Tuesday, May 12, 2009

Technology and Law, New York Style

A New York Appellate court has ruled that the police can’t attach a GPS transmitter to your vehicle while it’s sitting on the street and track you as you travel unless they get a warrant first.

You can read about it here.

I hate to say it; but, maybe, the court got it wrong constitutionally. A dissenting justice said: “while ‘I do not care for the idea of a police officer — or anyone else — sneaking under someone’s car in the middle of the night to attach a tracking device,’ the State Police only violated Mr. Weaver’s property rights, not his right to privacy.”

Law moves at the margins. It’s OK for the police to follow you 24 hours a day as you wend your way through public places, writing down where you go and who you see. Once you put your garbage out on the curb, it’s fair game. The constitutional formulation is that you have no expectation of privacy in those circumstances. Property and privacy. They’re closely related, privacy having evolved from property. “A man’s home is his castle,” and so on. On the other side of the equation, it is a constitutional violation to tap your phone and listen to what you say without a warrant (unless you are a member of the Bush Administration).
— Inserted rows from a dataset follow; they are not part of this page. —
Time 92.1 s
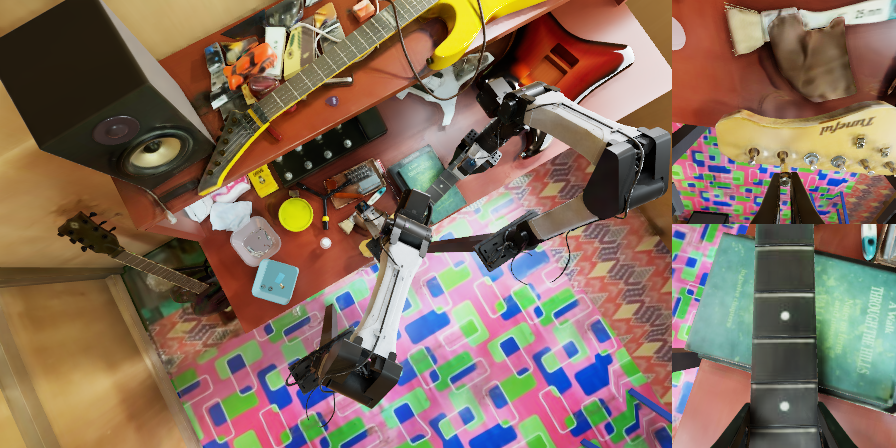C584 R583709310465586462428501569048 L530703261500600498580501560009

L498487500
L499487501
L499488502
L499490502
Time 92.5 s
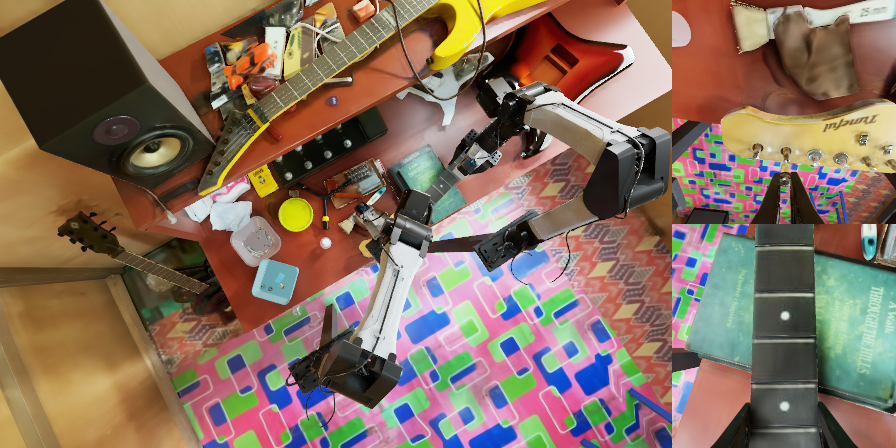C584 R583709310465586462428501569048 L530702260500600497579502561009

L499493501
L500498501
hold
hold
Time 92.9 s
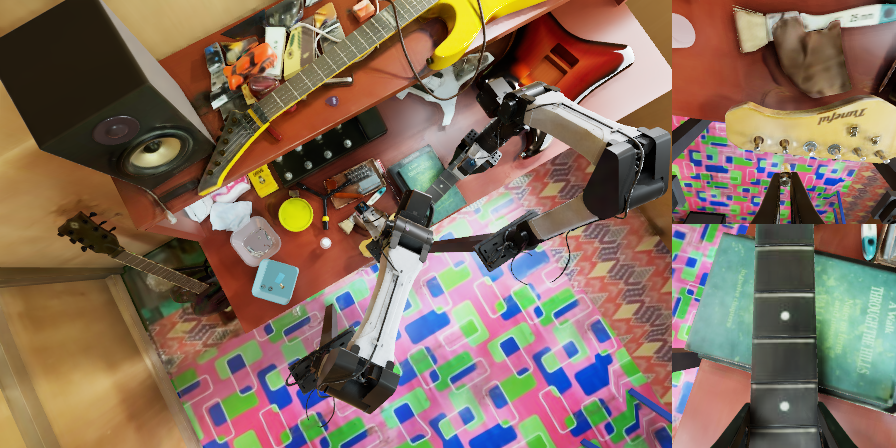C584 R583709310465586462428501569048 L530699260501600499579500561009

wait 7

So where does GPS tracking fall in the continuum? It’s in, or can be attached, to your car, it’s already in your cell phone. They aren’t listening to what you say (we think), they are just saving manpower and using a computer to see where you go and who you see, just a bit more comprehensive than all the cameras sprouting in cities. If you are up to no good in a public place, why is it OK for the police to see you’re up to no good, casing the site of the burglary, rather than knowing you were in the parking lot of burglary targeted store, presumably casing the joint, because the GPS says you were there?
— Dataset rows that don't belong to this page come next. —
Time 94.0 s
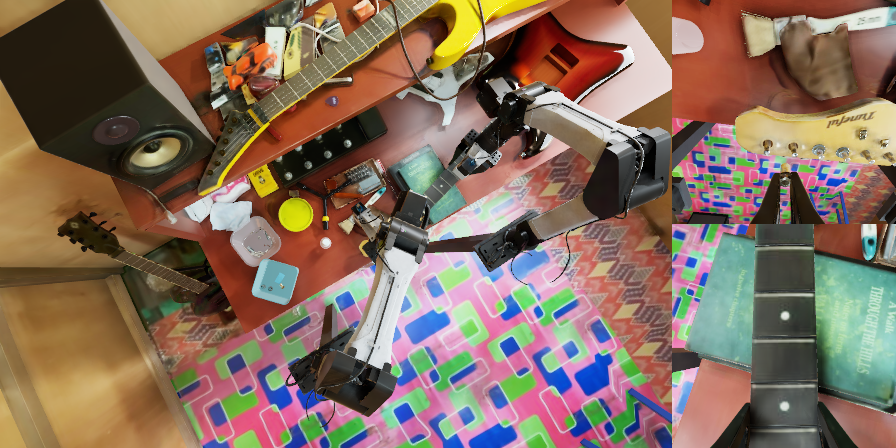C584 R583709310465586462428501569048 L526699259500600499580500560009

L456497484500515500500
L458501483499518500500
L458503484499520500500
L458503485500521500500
Do we want the government tracking us? Me? No. If we don’t, we should put the matter to the state legislatures and Congress. Leave us alone. And here’s the problem, we won’t; because, there’s no outrage when a guy gets caught doing something he shouldn’t do. Legislatively, it isn’t going to happen. Judicially, it probably shouldn’t happen.

2 comments:

Anonymous said...

The outrage will come when politicians misuse the information for political purposes- and they will.

Anonymous said...

This is a side issue, but Slate has an article about Garbage Rights: LINKThis is the bit I found interesting:

"Certain states, however, don't have a free-for-all attitude toward garbage. In Texas, for example, the courts have found that depositing trash in a garbage bin does not constitute abandonment, per se, but rather the transfer of property from the owner to a waste-hauling firm."